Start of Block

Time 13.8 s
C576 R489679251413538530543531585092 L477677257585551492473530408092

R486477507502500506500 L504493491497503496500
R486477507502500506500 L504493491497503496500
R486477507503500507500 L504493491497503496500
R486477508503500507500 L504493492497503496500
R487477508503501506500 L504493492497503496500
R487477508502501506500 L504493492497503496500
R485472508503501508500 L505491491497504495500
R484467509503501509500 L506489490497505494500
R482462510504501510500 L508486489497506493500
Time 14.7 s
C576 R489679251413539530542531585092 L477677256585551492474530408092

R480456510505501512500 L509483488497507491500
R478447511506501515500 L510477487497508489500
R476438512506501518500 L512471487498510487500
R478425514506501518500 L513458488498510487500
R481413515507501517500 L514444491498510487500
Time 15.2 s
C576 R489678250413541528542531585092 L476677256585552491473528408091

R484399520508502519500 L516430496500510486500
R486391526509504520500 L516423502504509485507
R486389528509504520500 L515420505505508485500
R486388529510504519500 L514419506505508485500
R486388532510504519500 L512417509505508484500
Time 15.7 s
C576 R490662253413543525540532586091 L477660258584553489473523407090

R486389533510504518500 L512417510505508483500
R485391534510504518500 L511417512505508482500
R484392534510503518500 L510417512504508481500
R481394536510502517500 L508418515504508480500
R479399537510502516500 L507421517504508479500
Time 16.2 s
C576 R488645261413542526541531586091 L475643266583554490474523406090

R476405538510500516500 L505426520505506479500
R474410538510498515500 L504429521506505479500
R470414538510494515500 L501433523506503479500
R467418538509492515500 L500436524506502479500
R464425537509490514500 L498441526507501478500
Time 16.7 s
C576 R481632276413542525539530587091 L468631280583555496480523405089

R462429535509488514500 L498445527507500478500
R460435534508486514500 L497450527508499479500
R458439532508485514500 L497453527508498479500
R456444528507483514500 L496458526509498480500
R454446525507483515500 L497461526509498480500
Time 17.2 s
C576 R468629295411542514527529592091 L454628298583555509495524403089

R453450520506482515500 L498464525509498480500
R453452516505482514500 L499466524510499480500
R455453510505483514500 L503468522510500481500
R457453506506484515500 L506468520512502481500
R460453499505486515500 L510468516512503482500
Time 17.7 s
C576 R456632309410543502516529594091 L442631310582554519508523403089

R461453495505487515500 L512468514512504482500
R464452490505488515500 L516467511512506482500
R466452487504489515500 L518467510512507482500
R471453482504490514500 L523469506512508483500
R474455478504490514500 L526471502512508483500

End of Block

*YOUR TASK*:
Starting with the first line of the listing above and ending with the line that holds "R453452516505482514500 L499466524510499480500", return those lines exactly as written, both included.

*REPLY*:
Time 13.8 s
C576 R489679251413538530543531585092 L477677257585551492473530408092

R486477507502500506500 L504493491497503496500
R486477507502500506500 L504493491497503496500
R486477507503500507500 L504493491497503496500
R486477508503500507500 L504493492497503496500
R487477508503501506500 L504493492497503496500
R487477508502501506500 L504493492497503496500
R485472508503501508500 L505491491497504495500
R484467509503501509500 L506489490497505494500
R482462510504501510500 L508486489497506493500
Time 14.7 s
C576 R489679251413539530542531585092 L477677256585551492474530408092

R480456510505501512500 L509483488497507491500
R478447511506501515500 L510477487497508489500
R476438512506501518500 L512471487498510487500
R478425514506501518500 L513458488498510487500
R481413515507501517500 L514444491498510487500
Time 15.2 s
C576 R489678250413541528542531585092 L476677256585552491473528408091

R484399520508502519500 L516430496500510486500
R486391526509504520500 L516423502504509485507
R486389528509504520500 L515420505505508485500
R486388529510504519500 L514419506505508485500
R486388532510504519500 L512417509505508484500
Time 15.7 s
C576 R490662253413543525540532586091 L477660258584553489473523407090

R486389533510504518500 L512417510505508483500
R485391534510504518500 L511417512505508482500
R484392534510503518500 L510417512504508481500
R481394536510502517500 L508418515504508480500
R479399537510502516500 L507421517504508479500
Time 16.2 s
C576 R488645261413542526541531586091 L475643266583554490474523406090

R476405538510500516500 L505426520505506479500
R474410538510498515500 L504429521506505479500
R470414538510494515500 L501433523506503479500
R467418538509492515500 L500436524506502479500
R464425537509490514500 L498441526507501478500
Time 16.7 s
C576 R481632276413542525539530587091 L468631280583555496480523405089

R462429535509488514500 L498445527507500478500
R460435534508486514500 L497450527508499479500
R458439532508485514500 L497453527508498479500
R456444528507483514500 L496458526509498480500
R454446525507483515500 L497461526509498480500
Time 17.2 s
C576 R468629295411542514527529592091 L454628298583555509495524403089

R453450520506482515500 L498464525509498480500
R453452516505482514500 L499466524510499480500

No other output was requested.